· 

JDD | Peut-on encore empêcher le Cambodge de tirer un trait sur la démocratie ?

Par Antoine Malo

 

La pression internationale s'est accrue sur le Cambodge, appelé par les Etats-Unis et l'Union européenne à revenir sur sa décision d'interdire le principal parti d'opposition à quelques mois d'élections cruciales.

Le Premier ministre cambodgien Hun Sen. (Sipa)
Le Premier ministre cambodgien Hun Sen. (Sipa)

Un grand bond en arrière. C'est un peu le résumé de ce qui se passe aujourd'hui au Cambodge. Jeudi, la Cour suprême décidait de dissoudre le Parti du sauvetage national du Cambodge (CNRP), principale formation d'opposition. Parallèlement, plus d'une centaine de ses membres ont été interdits de vie politique pour cinq ans. Officiellement, ces mesures ont pour but d'empêcher le CNRP de fomenter une révolution avec le soutien actif des Etats-Unis. En réalité, elles sont le point d'orgue d'une série d'attaques menées contre l'opposition. En septembre, le leader du CNRP, Kem Sokha, était déjà incarcéré pour "trahison et espionnage".

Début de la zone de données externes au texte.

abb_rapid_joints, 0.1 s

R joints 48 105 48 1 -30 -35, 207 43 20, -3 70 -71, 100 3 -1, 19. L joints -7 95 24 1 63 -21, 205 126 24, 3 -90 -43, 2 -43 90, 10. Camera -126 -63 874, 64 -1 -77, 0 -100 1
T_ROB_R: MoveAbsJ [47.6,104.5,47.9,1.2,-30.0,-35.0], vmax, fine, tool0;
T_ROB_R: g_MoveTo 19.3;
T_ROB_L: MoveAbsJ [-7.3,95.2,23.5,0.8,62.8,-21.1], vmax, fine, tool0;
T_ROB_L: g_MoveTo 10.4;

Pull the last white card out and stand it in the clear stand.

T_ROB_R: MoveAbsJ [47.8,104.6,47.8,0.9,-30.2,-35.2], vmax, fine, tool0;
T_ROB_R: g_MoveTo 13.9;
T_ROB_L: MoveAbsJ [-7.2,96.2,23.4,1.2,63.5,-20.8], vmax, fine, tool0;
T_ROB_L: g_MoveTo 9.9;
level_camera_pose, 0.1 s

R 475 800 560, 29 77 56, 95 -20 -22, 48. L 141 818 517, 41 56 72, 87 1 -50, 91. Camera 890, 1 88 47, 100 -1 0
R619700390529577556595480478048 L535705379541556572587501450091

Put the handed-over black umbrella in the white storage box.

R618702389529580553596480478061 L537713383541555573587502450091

De possibles sanctions commerciales ?

La décision de la Cour suprême intervient aussi et surtout avant les élections législatives de l'année prochaine et permet de faire place nette pour le Premier ministre, Hun Sen, ancien khmer rouge en poste depuis trente-deux ans, candidat à un nouveau mandat. Ce faisant, le Cambodge a-t-il fait une croix sur la démocratie? Est-il devenu un "pays à parti unique", comme l'affirme le Royaume-Uni? Un assouplissement est-il envisageable? Non, répondait jeudi, Brad Adams, de Human Rights Watch. "La démocratie est morte aujourd'hui] et il semble compliqué de la voir revivre tant que Hun Sen restera Premier ministre."

 

Pour faire pression, l'UE évoque de possibles sanctions commerciales. Washington a d'ores et déjà annoncé retirer son aide au financement de l'élection de 2018. Pour l'instant, cela n'a pas fait bouger le pouvoir cambodgien. Pis, les menaces américaines pourraient avoir l'effet inverse. Le lent glissement du Cambodge vers la dictature s'inscrit dans un cadre plus large de lutte d'influence entre Chine et Etats-Unis en Asie. Le régime de Phnom Penh est l'un des meilleurs alliés de Pékin en Asie du Sud-Est. Il sait que malgré les condamnations internationales, le grand frère chinois le soutient économiquement et politiquement. Il le fera d'autant plus que le Cambodge est l'un des pays qui barrent la route aux Américains dans la région. Depuis de longs mois et pour le plus grand plaisir de son voisin, Hun Sen multiplie ainsi les gestes anti-yankees : interdictions d'ONG, fermeture de radios, annulation de manœuvres militaires communes. Samedi encore, deux journalistes locaux ont été inculpés d'espionnage pour avoir transmis des informations à Radio Free Asia. Une station basée à Washington.